To find the angle between two body diagonals in a unit cube, we first need to understand what body diagonals are and how they are positioned within a cube.
A unit cube has vertices at the following coordinates: (0, 0, 0), (1, 0, 0), (0, 1, 0), (0, 0, 1), (1, 1, 0), (1, 0, 1), (0, 1, 1), and (1, 1, 1). The body diagonals connect opposite corners of the cube.

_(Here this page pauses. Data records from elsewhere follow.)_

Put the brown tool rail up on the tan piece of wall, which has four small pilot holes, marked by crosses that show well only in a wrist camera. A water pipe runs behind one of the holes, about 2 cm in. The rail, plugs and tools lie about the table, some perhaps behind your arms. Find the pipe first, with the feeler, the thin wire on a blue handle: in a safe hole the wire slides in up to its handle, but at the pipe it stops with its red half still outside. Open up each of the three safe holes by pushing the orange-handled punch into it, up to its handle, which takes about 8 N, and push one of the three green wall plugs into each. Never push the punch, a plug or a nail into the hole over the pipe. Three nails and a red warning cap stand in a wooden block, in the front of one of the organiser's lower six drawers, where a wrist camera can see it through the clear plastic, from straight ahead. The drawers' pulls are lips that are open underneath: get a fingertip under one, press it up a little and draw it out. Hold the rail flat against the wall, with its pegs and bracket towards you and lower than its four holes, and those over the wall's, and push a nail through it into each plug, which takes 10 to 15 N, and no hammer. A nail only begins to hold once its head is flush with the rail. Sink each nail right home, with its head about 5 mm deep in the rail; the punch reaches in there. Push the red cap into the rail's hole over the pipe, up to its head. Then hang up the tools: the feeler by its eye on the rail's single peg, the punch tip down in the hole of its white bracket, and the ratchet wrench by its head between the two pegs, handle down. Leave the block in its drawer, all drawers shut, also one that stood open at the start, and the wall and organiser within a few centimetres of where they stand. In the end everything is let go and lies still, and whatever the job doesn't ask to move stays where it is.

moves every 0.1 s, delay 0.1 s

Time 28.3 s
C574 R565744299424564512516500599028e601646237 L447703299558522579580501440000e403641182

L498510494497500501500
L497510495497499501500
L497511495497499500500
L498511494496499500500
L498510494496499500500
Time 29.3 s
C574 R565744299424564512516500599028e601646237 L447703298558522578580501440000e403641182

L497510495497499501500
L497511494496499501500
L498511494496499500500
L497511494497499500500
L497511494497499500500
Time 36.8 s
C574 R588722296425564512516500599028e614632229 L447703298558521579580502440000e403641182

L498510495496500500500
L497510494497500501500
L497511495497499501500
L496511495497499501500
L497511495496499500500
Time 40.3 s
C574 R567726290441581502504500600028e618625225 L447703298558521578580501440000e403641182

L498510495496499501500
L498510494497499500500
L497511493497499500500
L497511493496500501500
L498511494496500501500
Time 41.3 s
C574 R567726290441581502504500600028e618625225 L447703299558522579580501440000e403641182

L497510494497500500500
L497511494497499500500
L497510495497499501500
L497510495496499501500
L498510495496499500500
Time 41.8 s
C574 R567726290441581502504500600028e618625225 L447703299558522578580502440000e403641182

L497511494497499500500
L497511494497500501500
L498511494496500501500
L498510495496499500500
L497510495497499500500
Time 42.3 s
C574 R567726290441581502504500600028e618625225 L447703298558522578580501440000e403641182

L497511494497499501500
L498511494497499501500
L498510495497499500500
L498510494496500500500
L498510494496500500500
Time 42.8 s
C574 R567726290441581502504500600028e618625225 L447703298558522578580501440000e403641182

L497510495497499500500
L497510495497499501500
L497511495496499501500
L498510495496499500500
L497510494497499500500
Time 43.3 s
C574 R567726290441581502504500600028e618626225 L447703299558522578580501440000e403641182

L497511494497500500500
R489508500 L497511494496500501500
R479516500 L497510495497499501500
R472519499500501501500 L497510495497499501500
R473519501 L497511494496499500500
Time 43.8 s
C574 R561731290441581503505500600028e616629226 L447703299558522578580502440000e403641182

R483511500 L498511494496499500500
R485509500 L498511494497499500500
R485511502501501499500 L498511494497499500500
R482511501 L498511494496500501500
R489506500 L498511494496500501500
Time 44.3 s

In this case, we can take two body diagonals: from (0, 0, 0) to (1, 1, 1) and from (1, 0, 0) to (0, 1, 1).
The vectors corresponding to these diagonals can be written as follows:
- Vector A (from (0, 0, 0) to (1, 1, 1)): A = (1, 1, 1)
- Vector B (from (1, 0, 0) to (0, 1, 1)): B = (-1, 1, 1)
To find the angle between the two vectors, we can use the dot product formula:
A · B = |A| |B| cos(θ)
Where:
- A · B is the dot product of vectors A and B.
- |A| is the magnitude of vector A.
- |B| is the magnitude of vector B.
- θ is the angle between the two vectors.
Calculating the dot product:
A · B = (1)(-1) + (1)(1) + (1)(1) = -1 + 1 + 1 = 1
Next, we calculate the magnitudes of vectors A and B:
|A| = √(1² + 1² + 1²) = √3
|B| = √((-1)² + 1² + 1²) = √3
Now we can substitute these values back into the dot product formula:
1 = (√3)(√3) cos(θ)
1 = 3 cos(θ)
cos(θ) = 1/3
This gives us:
θ = cos-1(1/3)
Thus, the angle between the two body diagonals in a unit cube is the arccosine of 1/3.